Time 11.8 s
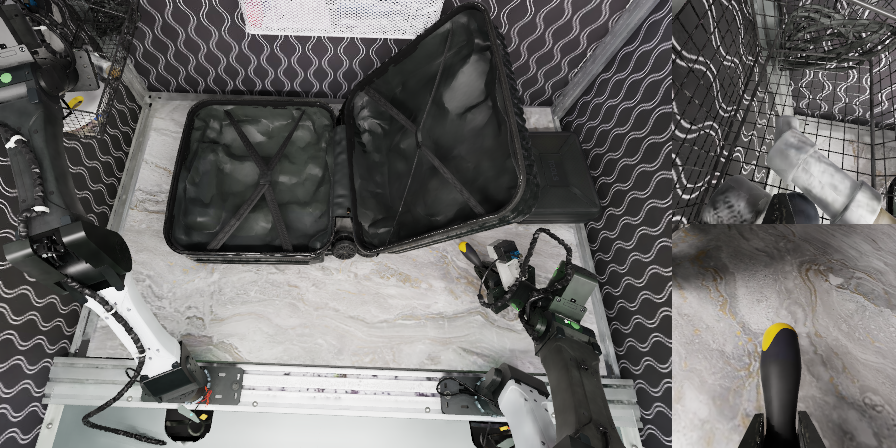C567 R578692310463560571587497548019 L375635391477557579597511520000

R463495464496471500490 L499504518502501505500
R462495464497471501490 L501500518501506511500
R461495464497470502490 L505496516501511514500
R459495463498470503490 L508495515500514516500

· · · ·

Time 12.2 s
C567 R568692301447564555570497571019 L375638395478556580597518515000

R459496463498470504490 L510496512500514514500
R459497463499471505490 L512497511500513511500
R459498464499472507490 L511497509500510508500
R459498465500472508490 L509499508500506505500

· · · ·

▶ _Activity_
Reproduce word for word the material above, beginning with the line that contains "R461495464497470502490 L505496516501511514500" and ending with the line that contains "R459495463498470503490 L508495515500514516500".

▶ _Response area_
R461495464497470502490 L505496516501511514500
R459495463498470503490 L508495515500514516500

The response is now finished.